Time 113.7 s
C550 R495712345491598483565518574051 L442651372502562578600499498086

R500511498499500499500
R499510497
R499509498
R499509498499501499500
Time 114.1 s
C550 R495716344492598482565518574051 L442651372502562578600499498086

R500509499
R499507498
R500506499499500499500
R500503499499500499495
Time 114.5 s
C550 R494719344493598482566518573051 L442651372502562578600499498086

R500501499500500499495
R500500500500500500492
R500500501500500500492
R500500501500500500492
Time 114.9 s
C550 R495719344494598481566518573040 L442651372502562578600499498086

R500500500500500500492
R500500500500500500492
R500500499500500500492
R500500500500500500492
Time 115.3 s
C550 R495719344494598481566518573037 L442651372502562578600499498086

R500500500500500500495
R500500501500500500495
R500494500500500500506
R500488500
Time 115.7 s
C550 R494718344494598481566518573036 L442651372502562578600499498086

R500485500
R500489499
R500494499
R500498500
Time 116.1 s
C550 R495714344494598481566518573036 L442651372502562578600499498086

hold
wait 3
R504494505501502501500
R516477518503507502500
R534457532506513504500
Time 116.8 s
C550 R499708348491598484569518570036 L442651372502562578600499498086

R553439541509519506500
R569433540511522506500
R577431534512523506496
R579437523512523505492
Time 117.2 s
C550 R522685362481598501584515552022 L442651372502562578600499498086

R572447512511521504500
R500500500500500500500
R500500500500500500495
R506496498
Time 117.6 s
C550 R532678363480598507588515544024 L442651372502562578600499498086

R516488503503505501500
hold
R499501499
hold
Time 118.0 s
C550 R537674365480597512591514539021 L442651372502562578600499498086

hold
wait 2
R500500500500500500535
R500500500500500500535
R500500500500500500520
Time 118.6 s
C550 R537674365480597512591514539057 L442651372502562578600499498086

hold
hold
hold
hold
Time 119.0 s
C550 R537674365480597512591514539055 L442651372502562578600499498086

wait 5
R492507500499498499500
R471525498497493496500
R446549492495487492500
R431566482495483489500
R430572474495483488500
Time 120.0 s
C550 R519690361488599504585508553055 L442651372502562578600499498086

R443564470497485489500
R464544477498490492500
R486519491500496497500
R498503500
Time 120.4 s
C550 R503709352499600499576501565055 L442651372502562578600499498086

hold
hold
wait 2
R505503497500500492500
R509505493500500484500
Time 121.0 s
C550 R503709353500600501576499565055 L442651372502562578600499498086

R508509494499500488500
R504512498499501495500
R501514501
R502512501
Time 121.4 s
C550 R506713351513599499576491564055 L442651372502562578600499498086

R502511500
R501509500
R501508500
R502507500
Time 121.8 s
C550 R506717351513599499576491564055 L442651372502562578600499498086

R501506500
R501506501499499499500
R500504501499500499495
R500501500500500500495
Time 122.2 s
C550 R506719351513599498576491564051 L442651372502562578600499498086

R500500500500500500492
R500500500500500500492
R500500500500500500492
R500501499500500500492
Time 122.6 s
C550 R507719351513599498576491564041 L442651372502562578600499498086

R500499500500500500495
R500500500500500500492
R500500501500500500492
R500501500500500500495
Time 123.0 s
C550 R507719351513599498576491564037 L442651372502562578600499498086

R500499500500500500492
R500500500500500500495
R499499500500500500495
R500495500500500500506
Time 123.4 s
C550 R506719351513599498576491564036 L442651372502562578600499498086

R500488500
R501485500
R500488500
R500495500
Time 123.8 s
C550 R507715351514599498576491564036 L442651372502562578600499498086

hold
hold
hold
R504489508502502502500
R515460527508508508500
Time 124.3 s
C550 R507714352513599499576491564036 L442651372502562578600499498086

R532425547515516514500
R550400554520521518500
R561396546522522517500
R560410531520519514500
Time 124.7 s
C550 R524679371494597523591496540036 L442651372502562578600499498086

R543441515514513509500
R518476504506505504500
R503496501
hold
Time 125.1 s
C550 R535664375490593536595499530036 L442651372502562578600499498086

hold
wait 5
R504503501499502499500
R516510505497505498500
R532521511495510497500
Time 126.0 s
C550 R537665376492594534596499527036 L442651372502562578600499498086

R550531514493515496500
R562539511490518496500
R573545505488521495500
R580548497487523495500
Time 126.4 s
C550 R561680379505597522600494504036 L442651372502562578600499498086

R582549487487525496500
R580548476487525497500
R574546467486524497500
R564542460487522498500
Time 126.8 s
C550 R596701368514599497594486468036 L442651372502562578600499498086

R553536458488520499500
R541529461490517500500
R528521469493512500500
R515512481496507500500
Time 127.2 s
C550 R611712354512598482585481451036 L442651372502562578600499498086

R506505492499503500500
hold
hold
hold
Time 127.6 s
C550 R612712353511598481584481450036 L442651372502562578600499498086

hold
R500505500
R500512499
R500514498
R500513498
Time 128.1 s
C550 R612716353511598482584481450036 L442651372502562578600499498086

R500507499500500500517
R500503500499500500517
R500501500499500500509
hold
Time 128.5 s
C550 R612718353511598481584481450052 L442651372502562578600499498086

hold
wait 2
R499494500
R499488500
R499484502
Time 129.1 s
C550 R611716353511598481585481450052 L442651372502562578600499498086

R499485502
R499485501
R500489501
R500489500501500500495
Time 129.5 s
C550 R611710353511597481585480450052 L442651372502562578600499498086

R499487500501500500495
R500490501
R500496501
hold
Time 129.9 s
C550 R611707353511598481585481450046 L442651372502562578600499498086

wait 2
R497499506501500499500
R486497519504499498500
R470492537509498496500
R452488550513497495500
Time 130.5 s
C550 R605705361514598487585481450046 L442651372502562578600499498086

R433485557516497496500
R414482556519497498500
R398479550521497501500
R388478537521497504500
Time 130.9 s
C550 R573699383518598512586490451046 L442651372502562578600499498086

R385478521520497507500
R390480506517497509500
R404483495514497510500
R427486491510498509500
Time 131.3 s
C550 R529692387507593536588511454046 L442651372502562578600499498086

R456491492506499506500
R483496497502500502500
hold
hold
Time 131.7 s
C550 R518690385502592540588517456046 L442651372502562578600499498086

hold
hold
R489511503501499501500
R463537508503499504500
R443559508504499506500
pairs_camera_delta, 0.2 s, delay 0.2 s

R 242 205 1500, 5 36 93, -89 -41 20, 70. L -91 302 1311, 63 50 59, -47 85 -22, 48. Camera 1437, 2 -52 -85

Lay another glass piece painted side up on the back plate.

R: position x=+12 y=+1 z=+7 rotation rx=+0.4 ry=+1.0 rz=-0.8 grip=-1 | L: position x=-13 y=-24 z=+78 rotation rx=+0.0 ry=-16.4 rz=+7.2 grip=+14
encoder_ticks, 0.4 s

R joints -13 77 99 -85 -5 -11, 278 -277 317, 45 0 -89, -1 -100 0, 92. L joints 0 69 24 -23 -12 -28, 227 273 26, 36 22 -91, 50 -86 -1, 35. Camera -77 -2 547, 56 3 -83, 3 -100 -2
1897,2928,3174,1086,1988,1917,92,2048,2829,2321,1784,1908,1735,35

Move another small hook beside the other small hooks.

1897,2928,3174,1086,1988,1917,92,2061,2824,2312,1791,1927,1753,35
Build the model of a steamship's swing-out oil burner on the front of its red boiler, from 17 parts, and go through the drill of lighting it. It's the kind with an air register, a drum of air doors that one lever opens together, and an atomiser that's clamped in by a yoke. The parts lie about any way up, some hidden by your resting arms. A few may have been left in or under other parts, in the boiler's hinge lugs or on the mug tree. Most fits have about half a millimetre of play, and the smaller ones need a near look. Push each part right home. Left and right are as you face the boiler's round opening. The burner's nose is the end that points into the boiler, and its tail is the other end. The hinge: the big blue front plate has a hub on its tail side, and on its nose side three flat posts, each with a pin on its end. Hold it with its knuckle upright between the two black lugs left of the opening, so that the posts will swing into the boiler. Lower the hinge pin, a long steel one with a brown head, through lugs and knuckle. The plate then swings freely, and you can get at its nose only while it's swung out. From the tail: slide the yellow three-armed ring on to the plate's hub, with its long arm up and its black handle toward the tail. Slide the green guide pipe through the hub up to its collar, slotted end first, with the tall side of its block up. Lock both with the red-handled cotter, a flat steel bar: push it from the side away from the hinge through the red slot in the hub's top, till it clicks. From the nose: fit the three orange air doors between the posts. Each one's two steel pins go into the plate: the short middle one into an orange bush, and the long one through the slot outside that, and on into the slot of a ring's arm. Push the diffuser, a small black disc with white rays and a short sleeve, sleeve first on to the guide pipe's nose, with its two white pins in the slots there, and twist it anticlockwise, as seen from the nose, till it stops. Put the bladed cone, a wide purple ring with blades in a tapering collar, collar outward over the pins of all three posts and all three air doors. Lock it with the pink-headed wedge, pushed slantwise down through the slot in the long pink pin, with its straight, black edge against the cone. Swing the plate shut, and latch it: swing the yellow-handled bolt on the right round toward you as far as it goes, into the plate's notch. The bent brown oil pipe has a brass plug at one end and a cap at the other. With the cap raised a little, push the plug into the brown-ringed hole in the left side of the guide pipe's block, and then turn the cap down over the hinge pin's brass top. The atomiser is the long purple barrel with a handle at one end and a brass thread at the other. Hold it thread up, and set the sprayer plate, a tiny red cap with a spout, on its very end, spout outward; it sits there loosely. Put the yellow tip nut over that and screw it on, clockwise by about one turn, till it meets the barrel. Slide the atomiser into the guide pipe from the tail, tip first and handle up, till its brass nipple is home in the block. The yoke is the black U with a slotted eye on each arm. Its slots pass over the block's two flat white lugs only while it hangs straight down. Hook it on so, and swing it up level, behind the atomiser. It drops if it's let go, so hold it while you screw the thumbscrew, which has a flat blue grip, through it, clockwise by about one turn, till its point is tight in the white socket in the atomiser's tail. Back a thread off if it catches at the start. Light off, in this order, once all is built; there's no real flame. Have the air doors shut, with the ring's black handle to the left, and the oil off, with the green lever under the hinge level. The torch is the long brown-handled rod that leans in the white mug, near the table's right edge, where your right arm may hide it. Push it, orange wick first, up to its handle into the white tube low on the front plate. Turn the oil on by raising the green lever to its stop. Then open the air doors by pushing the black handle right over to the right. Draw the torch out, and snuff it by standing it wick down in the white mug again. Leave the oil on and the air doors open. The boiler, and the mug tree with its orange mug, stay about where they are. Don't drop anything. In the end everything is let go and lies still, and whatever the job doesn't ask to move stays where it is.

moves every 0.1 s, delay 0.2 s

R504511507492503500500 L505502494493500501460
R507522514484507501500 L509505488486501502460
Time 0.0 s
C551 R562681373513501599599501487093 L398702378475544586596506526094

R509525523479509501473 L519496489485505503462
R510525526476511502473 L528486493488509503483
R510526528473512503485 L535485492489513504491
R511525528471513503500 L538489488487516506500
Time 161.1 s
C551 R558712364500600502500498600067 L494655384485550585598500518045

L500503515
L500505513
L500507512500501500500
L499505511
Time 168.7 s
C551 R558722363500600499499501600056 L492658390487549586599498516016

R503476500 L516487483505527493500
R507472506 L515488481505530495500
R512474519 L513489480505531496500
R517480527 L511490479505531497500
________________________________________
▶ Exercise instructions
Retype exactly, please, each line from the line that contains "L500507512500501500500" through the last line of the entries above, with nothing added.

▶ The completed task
L500507512500501500500
L499505511
Time 168.7 s
C551 R558722363500600499499501600056 L492658390487549586599498516016

R503476500 L516487483505527493500
R507472506 L515488481505530495500
R512474519 L513489480505531496500
R517480527 L511490479505531497500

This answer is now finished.